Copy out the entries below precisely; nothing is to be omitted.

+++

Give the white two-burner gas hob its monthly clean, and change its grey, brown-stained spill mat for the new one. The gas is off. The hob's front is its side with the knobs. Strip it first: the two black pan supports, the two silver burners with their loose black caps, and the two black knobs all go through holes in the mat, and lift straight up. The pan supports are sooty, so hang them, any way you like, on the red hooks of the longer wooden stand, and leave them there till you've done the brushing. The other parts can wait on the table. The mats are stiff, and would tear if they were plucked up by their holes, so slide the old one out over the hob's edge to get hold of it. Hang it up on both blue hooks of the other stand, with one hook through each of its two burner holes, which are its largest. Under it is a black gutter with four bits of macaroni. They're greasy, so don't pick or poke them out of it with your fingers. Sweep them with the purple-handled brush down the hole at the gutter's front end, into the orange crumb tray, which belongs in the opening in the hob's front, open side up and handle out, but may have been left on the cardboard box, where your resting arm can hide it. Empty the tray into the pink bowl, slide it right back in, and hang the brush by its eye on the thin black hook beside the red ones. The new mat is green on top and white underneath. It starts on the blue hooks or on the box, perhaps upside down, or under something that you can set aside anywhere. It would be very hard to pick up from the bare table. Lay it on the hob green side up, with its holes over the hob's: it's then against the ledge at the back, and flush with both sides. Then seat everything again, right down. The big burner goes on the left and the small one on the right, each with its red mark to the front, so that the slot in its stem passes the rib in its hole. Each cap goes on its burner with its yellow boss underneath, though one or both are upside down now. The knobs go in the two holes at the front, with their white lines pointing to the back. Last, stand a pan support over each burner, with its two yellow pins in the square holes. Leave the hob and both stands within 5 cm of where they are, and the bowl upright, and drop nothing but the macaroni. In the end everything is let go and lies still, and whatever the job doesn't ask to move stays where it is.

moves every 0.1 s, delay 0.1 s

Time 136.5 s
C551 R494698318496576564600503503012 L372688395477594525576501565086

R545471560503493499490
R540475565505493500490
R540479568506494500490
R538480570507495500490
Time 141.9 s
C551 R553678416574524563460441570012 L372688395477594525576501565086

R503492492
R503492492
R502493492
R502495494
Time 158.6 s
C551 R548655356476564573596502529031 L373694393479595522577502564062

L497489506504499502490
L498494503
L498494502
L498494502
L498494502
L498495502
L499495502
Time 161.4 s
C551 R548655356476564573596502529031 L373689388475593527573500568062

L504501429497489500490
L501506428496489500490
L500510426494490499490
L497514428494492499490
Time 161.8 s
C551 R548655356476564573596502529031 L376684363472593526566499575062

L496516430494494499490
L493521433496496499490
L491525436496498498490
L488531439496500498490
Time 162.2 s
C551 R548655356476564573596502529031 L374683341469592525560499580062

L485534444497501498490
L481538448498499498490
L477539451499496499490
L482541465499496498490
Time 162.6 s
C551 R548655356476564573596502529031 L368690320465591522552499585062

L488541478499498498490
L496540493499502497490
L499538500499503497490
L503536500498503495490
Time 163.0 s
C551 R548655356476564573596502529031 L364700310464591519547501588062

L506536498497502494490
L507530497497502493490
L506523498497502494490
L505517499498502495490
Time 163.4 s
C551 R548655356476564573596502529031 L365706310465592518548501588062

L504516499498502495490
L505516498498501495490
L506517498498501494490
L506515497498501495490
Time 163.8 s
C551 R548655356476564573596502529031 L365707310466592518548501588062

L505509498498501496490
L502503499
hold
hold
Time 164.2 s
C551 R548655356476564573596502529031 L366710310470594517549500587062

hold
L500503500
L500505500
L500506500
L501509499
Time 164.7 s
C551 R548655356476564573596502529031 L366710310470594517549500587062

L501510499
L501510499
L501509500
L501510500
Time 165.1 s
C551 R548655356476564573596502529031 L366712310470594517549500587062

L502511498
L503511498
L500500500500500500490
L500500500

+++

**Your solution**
Give the white two-burner gas hob its monthly clean, and change its grey, brown-stained spill mat for the new one. The gas is off. The hob's front is its side with the knobs. Strip it first: the two black pan supports, the two silver burners with their loose black caps, and the two black knobs all go through holes in the mat, and lift straight up. The pan supports are sooty, so hang them, any way you like, on the red hooks of the longer wooden stand, and leave them there till you've done the brushing. The other parts can wait on the table. The mats are stiff, and would tear if they were plucked up by their holes, so slide the old one out over the hob's edge to get hold of it. Hang it up on both blue hooks of the other stand, with one hook through each of its two burner holes, which are its largest. Under it is a black gutter with four bits of macaroni. They're greasy, so don't pick or poke them out of it with your fingers. Sweep them with the purple-handled brush down the hole at the gutter's front end, into the orange crumb tray, which belongs in the opening in the hob's front, open side up and handle out, but may have been left on the cardboard box, where your resting arm can hide it. Empty the tray into the pink bowl, slide it right back in, and hang the brush by its eye on the thin black hook beside the red ones. The new mat is green on top and white underneath. It starts on the blue hooks or on the box, perhaps upside down, or under something that you can set aside anywhere. It would be very hard to pick up from the bare table. Lay it on the hob green side up, with its holes over the hob's: it's then against the ledge at the back, and flush with both sides. Then seat everything again, right down. The big burner goes on the left and the small one on the right, each with its red mark to the front, so that the slot in its stem passes the rib in its hole. Each cap goes on its burner with its yellow boss underneath, though one or both are upside down now. The knobs go in the two holes at the front, with their white lines pointing to the back. Last, stand a pan support over each burner, with its two yellow pins in the square holes. Leave the hob and both stands within 5 cm of where they are, and the bowl upright, and drop nothing but the macaroni. In the end everything is let go and lies still, and whatever the job doesn't ask to move stays where it is.

moves every 0.1 s, delay 0.1 s

Time 136.5 s
C551 R494698318496576564600503503012 L372688395477594525576501565086

R545471560503493499490
R540475565505493500490
R540479568506494500490
R538480570507495500490
Time 141.9 s
C551 R553678416574524563460441570012 L372688395477594525576501565086

R503492492
R503492492
R502493492
R502495494
Time 158.6 s
C551 R548655356476564573596502529031 L373694393479595522577502564062

L497489506504499502490
L498494503
L498494502
L498494502
L498494502
L498495502
L499495502
Time 161.4 s
C551 R548655356476564573596502529031 L373689388475593527573500568062

L504501429497489500490
L501506428496489500490
L500510426494490499490
L497514428494492499490
Time 161.8 s
C551 R548655356476564573596502529031 L376684363472593526566499575062

L496516430494494499490
L493521433496496499490
L491525436496498498490
L488531439496500498490
Time 162.2 s
C551 R548655356476564573596502529031 L374683341469592525560499580062

L485534444497501498490
L481538448498499498490
L477539451499496499490
L482541465499496498490
Time 162.6 s
C551 R548655356476564573596502529031 L368690320465591522552499585062

L488541478499498498490
L496540493499502497490
L499538500499503497490
L503536500498503495490
Time 163.0 s
C551 R548655356476564573596502529031 L364700310464591519547501588062

L506536498497502494490
L507530497497502493490
L506523498497502494490
L505517499498502495490
Time 163.4 s
C551 R548655356476564573596502529031 L365706310465592518548501588062

L504516499498502495490
L505516498498501495490
L506517498498501494490
L506515497498501495490
Time 163.8 s
C551 R548655356476564573596502529031 L365707310466592518548501588062

L505509498498501496490
L502503499
hold
hold
Time 164.2 s
C551 R548655356476564573596502529031 L366710310470594517549500587062

hold
L500503500
L500505500
L500506500
L501509499
Time 164.7 s
C551 R548655356476564573596502529031 L366710310470594517549500587062

L501510499
L501510499
L501509500
L501510500
Time 165.1 s
C551 R548655356476564573596502529031 L366712310470594517549500587062

L502511498
L503511498
L500500500500500500490
L500500500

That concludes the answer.